The PII (Personally Identifiable Information) filter is a utility designed to enhance privacy and security by masking personal information present in text. This filter marks sensitive data, such as names, addresses, or phone numbers, with <strong> opening and closing tags, effectively highlighting them.

Additionally, the filter offers customization by accepting an array of entities, allowing users to specify which specific types of personal information should be masked. By selectively applying masking to only the designated entities, the PII filter provides a flexible solution for safeguarding sensitive data within text-based content.

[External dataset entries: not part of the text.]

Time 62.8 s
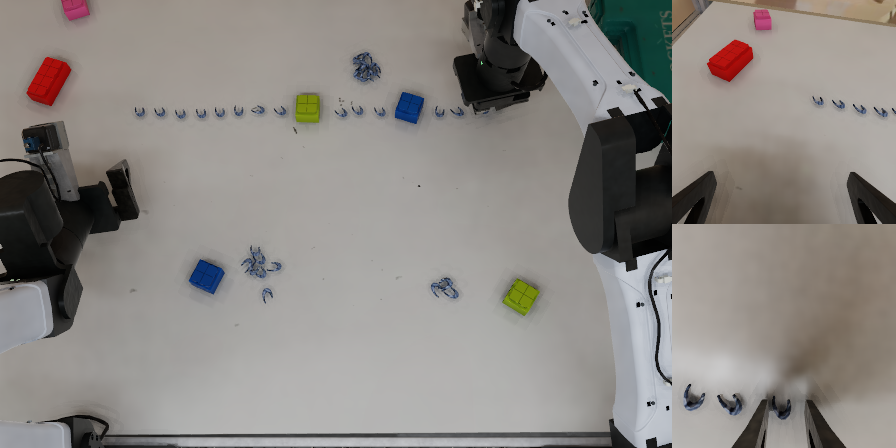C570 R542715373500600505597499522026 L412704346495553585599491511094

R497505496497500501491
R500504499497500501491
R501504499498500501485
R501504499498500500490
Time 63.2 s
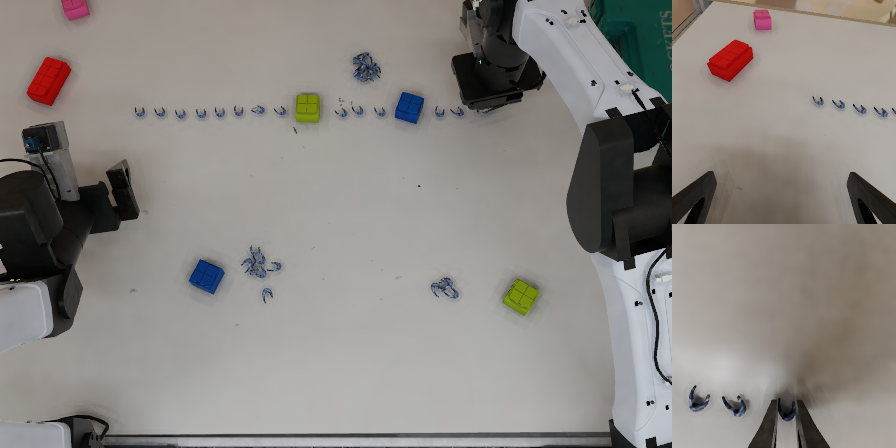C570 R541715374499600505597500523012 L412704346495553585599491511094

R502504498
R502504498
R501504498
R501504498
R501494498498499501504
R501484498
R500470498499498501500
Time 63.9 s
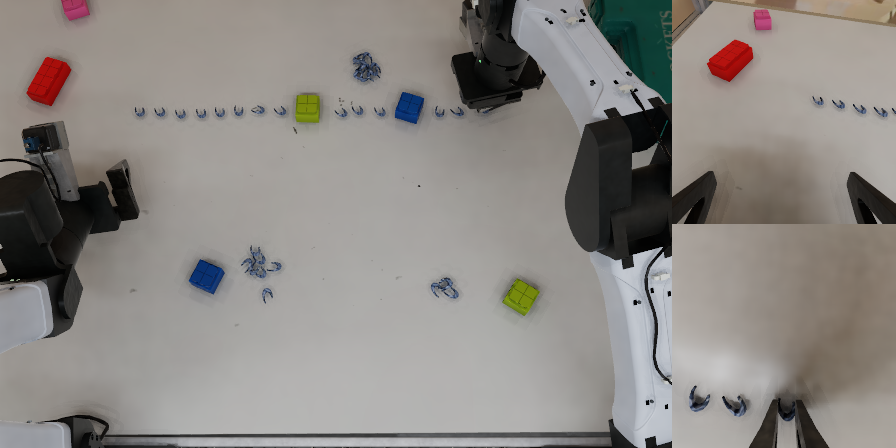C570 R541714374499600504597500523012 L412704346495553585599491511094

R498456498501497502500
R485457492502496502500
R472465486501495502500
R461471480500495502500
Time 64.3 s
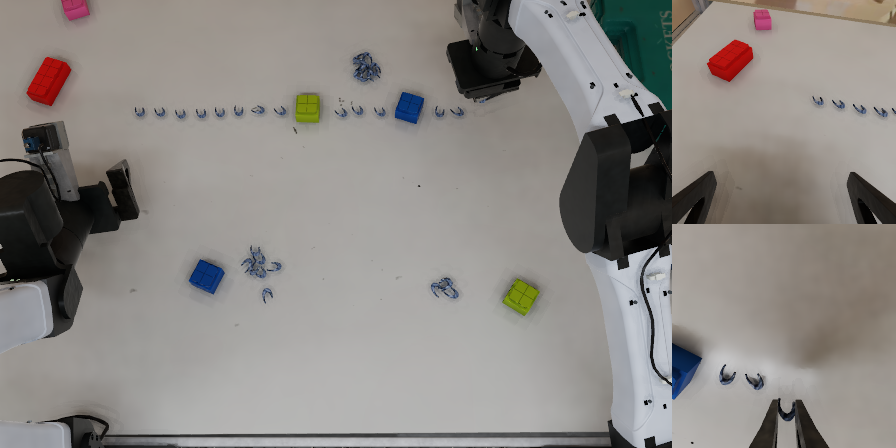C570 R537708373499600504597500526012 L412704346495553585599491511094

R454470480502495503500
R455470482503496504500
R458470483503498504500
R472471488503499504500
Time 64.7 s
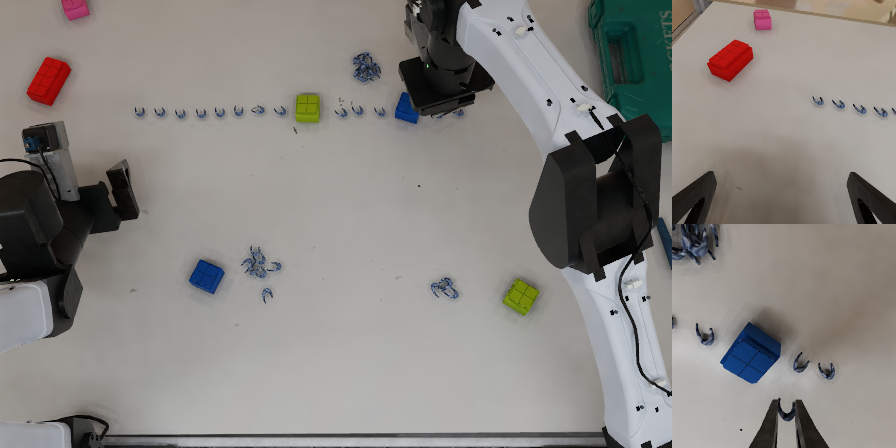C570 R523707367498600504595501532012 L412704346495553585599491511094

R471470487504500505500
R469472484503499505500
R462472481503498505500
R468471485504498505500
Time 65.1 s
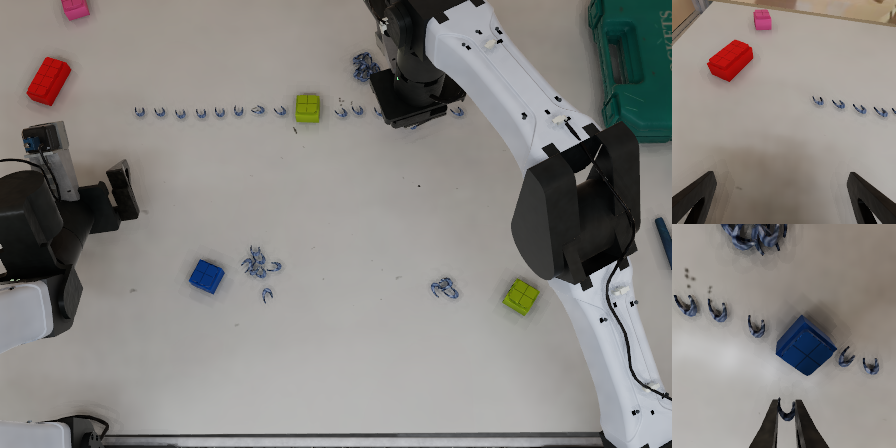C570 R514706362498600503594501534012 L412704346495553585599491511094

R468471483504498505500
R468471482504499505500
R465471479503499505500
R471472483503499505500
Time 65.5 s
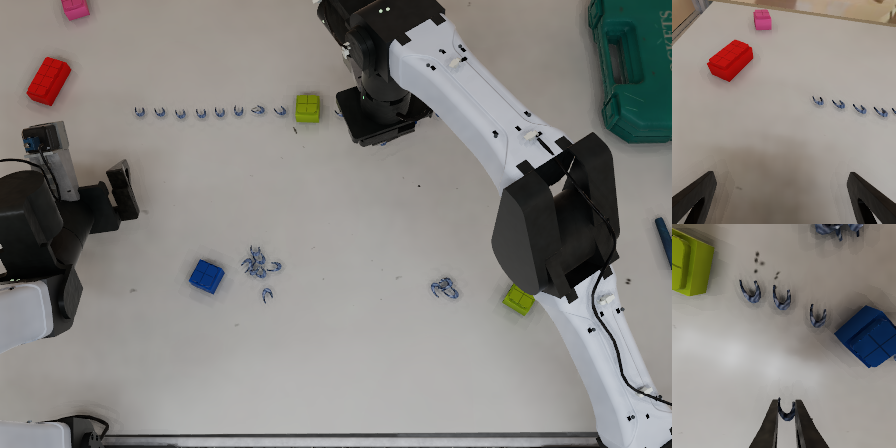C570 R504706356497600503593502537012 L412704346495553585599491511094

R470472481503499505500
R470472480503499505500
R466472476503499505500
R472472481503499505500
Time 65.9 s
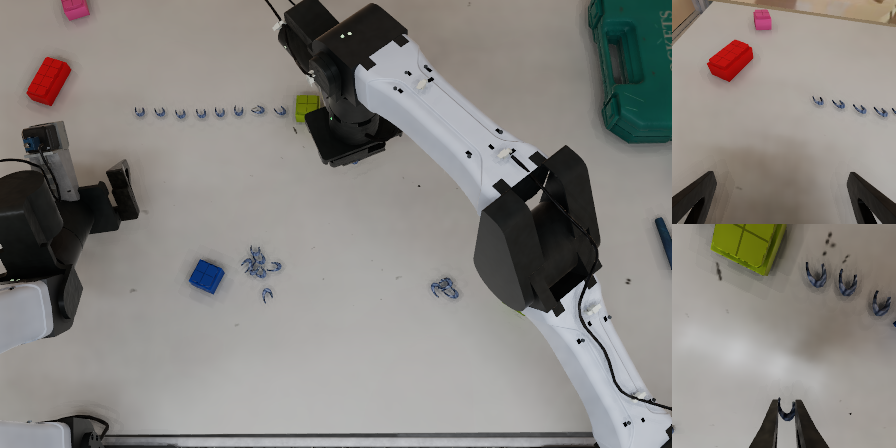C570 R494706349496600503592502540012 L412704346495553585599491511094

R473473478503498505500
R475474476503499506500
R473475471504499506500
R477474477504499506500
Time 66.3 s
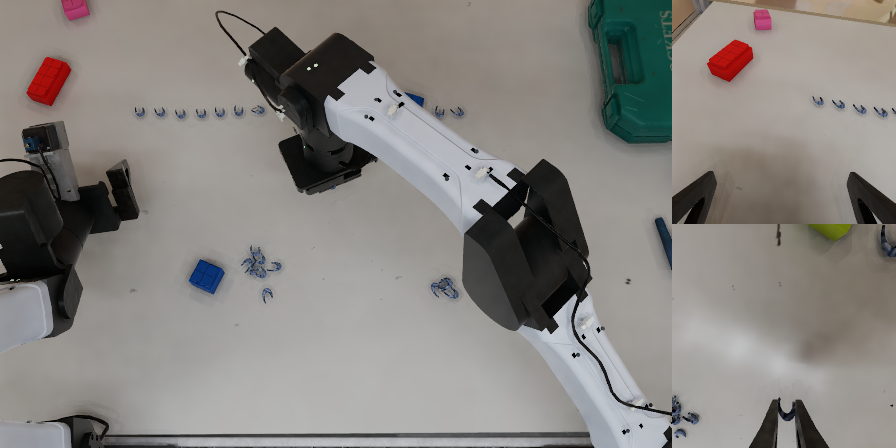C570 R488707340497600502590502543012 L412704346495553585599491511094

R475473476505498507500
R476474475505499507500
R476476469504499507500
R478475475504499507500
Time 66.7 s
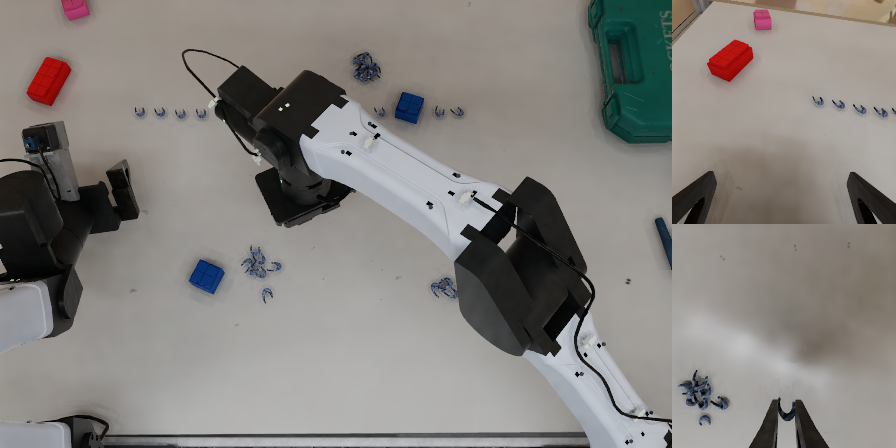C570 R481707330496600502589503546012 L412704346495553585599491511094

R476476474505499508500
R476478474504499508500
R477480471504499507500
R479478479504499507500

Steps to integrate the pii filter

  • Import Necessary Modules: Begin by importing the required modules for configuring the PII filter.
from therix.core.pii_filter_config import PIIFilterConfig
  • Instantiate the PII filter

Instantiate PII Filter: Create an instance of the PII Filter config class by specifying the desired entities to mask.

pii_filter = PIIFilterConfig(config={entities : entities_to_mask})

Specify entities to mask (e.g., names and email address)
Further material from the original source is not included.